In essence, CmdrTaco had no choice. Spam was starting to choke slashdot comments and making them less than useful. The moderation system saved the comment system, but didn't, as many people assume that it should have done, make the comments more interesting.
I believe that if the prevailing attitude among slashdot developers is to "weed out the spam", we'll see a slow decline of slashdot's popularity until it's made irrelevant by RSS feed aggregators.
IMHO, the attitude *SHOULD* be to exploit slashdot's major differentiator over simple aggregators, which is the community it has created.
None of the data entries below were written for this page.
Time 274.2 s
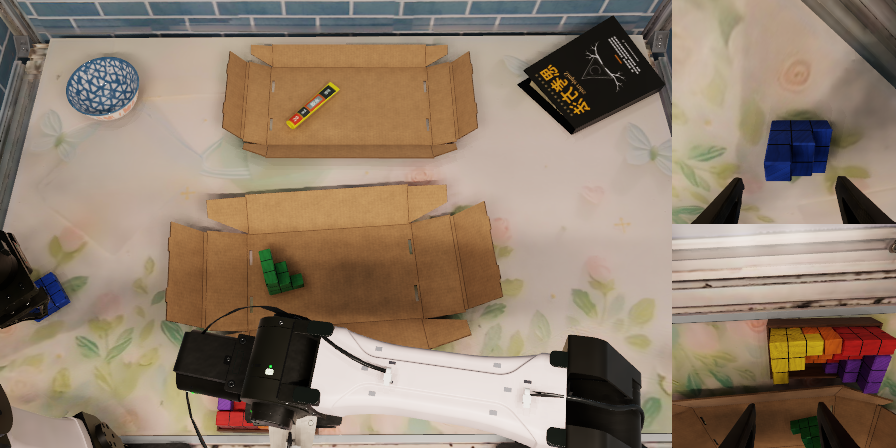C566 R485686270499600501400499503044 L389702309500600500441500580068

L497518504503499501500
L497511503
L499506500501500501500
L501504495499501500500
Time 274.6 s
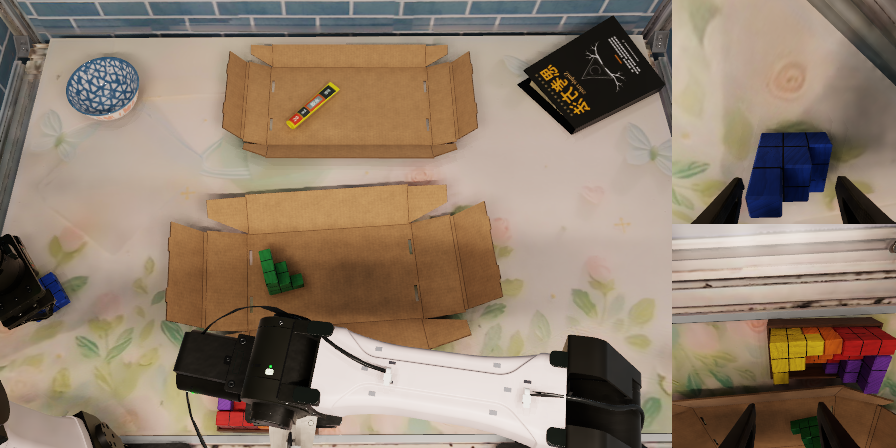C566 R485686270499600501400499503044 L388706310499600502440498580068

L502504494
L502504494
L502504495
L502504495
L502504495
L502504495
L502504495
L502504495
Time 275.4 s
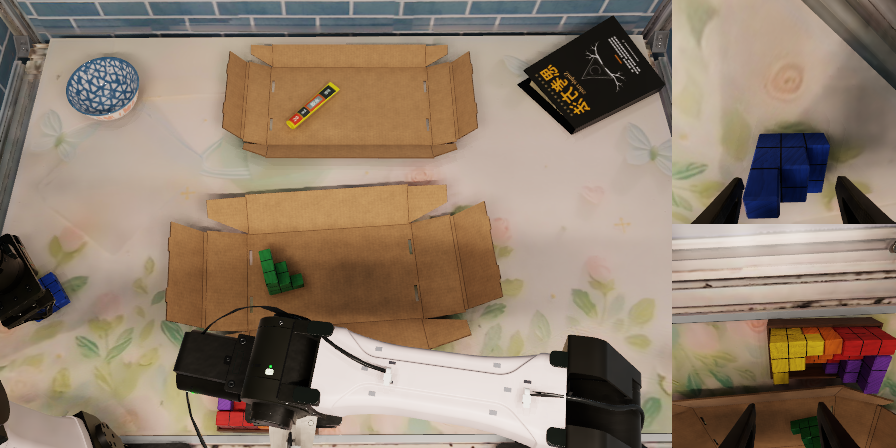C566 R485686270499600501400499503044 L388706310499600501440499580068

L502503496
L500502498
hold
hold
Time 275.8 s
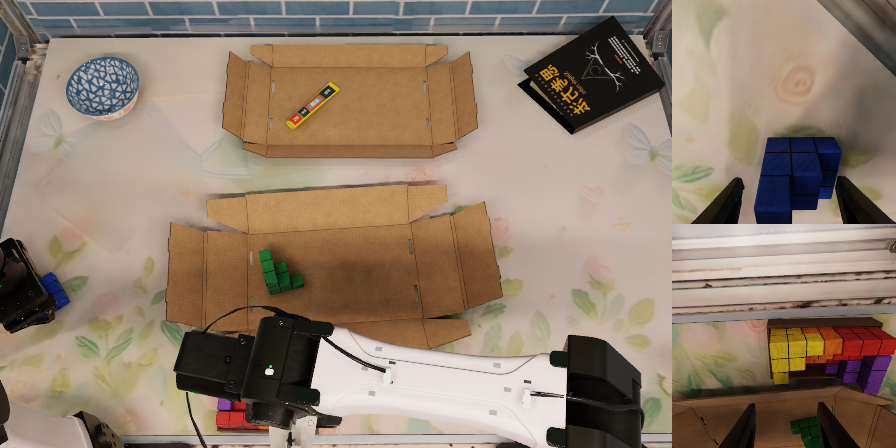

In other words, they should invert the "weed out the spam" attitude into a "make the comments more interesting" attitude. It's a subtle difference and, on the face of it, it would appear that one begets the other. I contend that weeding out spam does not make comments more interesting and conversely, making comments more interesting won't weed out the spam. Thus we come to the root of the problem, two crosswise goals.
CmdrTaco has to worry about the system from a performance standpoint. Weeding out the spam means less bandwidth and storage costs. That's immediate ROI, and a good thing on many levels. The community, however, needs more than 1,2,3,4 or 5 to determine what comments to read and which to ignore, to make them interesting. I can conjecture at a few ideas that would make it better, but I do not know the ultimate solution, and I doubt anyone else does either. I believe the problem requires more than just CmdrTaco playing whack-a-mole with ideas, meta-ideas and meta-meta-ideas etc. It requires serious PhD dissertation level study.